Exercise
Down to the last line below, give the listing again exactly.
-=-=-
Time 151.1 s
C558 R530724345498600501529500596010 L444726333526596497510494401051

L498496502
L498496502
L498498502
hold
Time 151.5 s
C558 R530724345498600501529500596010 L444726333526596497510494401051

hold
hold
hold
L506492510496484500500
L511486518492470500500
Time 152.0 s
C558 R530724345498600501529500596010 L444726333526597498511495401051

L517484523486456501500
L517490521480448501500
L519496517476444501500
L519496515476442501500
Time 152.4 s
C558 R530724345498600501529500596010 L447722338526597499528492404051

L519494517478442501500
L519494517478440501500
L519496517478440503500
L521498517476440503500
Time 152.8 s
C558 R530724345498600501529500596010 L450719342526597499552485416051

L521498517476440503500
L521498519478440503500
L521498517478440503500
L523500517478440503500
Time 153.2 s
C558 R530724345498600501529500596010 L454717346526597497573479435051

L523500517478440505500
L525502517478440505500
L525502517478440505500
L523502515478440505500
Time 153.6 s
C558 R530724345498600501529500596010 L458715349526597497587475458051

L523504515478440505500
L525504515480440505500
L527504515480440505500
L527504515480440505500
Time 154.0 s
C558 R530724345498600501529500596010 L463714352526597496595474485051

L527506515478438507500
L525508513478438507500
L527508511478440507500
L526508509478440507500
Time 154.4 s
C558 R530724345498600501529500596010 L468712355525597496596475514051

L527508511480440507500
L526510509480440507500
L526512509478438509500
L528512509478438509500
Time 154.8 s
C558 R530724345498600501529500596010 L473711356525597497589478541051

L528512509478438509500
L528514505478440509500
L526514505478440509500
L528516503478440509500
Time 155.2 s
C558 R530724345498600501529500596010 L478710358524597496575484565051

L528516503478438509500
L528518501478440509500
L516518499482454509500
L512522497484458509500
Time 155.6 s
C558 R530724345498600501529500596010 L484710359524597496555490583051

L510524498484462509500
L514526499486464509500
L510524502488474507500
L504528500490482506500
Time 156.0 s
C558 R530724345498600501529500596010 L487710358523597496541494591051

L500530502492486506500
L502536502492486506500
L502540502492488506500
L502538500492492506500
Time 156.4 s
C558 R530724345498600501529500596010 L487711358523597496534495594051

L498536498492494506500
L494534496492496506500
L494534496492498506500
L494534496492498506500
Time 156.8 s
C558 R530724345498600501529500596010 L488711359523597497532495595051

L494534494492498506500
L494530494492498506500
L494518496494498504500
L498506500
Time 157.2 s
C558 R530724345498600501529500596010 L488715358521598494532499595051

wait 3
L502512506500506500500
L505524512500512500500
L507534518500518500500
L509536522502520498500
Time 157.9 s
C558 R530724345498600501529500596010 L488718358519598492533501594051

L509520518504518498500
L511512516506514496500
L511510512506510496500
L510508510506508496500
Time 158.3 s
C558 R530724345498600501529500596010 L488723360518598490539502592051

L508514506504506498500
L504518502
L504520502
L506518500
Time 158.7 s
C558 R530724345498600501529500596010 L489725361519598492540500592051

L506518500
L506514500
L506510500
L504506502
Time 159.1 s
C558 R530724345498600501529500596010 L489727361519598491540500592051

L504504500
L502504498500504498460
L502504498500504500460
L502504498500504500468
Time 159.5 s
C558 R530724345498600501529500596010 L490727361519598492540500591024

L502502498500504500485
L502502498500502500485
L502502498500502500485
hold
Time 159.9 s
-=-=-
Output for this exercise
Time 151.1 s
C558 R530724345498600501529500596010 L444726333526596497510494401051

L498496502
L498496502
L498498502
hold
Time 151.5 s
C558 R530724345498600501529500596010 L444726333526596497510494401051

hold
hold
hold
L506492510496484500500
L511486518492470500500
Time 152.0 s
C558 R530724345498600501529500596010 L444726333526597498511495401051

L517484523486456501500
L517490521480448501500
L519496517476444501500
L519496515476442501500
Time 152.4 s
C558 R530724345498600501529500596010 L447722338526597499528492404051

L519494517478442501500
L519494517478440501500
L519496517478440503500
L521498517476440503500
Time 152.8 s
C558 R530724345498600501529500596010 L450719342526597499552485416051

L521498517476440503500
L521498519478440503500
L521498517478440503500
L523500517478440503500
Time 153.2 s
C558 R530724345498600501529500596010 L454717346526597497573479435051

L523500517478440505500
L525502517478440505500
L525502517478440505500
L523502515478440505500
Time 153.6 s
C558 R530724345498600501529500596010 L458715349526597497587475458051

L523504515478440505500
L525504515480440505500
L527504515480440505500
L527504515480440505500
Time 154.0 s
C558 R530724345498600501529500596010 L463714352526597496595474485051

L527506515478438507500
L525508513478438507500
L527508511478440507500
L526508509478440507500
Time 154.4 s
C558 R530724345498600501529500596010 L468712355525597496596475514051

L527508511480440507500
L526510509480440507500
L526512509478438509500
L528512509478438509500
Time 154.8 s
C558 R530724345498600501529500596010 L473711356525597497589478541051

L528512509478438509500
L528514505478440509500
L526514505478440509500
L528516503478440509500
Time 155.2 s
C558 R530724345498600501529500596010 L478710358524597496575484565051

L528516503478438509500
L528518501478440509500
L516518499482454509500
L512522497484458509500
Time 155.6 s
C558 R530724345498600501529500596010 L484710359524597496555490583051

L510524498484462509500
L514526499486464509500
L510524502488474507500
L504528500490482506500
Time 156.0 s
C558 R530724345498600501529500596010 L487710358523597496541494591051

L500530502492486506500
L502536502492486506500
L502540502492488506500
L502538500492492506500
Time 156.4 s
C558 R530724345498600501529500596010 L487711358523597496534495594051

L498536498492494506500
L494534496492496506500
L494534496492498506500
L494534496492498506500
Time 156.8 s
C558 R530724345498600501529500596010 L488711359523597497532495595051

L494534494492498506500
L494530494492498506500
L494518496494498504500
L498506500
Time 157.2 s
C558 R530724345498600501529500596010 L488715358521598494532499595051

wait 3
L502512506500506500500
L505524512500512500500
L507534518500518500500
L509536522502520498500
Time 157.9 s
C558 R530724345498600501529500596010 L488718358519598492533501594051

L509520518504518498500
L511512516506514496500
L511510512506510496500
L510508510506508496500
Time 158.3 s
C558 R530724345498600501529500596010 L488723360518598490539502592051

L508514506504506498500
L504518502
L504520502
L506518500
Time 158.7 s
C558 R530724345498600501529500596010 L489725361519598492540500592051

L506518500
L506514500
L506510500
L504506502
Time 159.1 s
C558 R530724345498600501529500596010 L489727361519598491540500592051

L504504500
L502504498500504498460
L502504498500504500460
L502504498500504500468
Time 159.5 s
C558 R530724345498600501529500596010 L490727361519598492540500591024

L502502498500504500485
L502502498500502500485
L502502498500502500485
hold
Time 159.9 s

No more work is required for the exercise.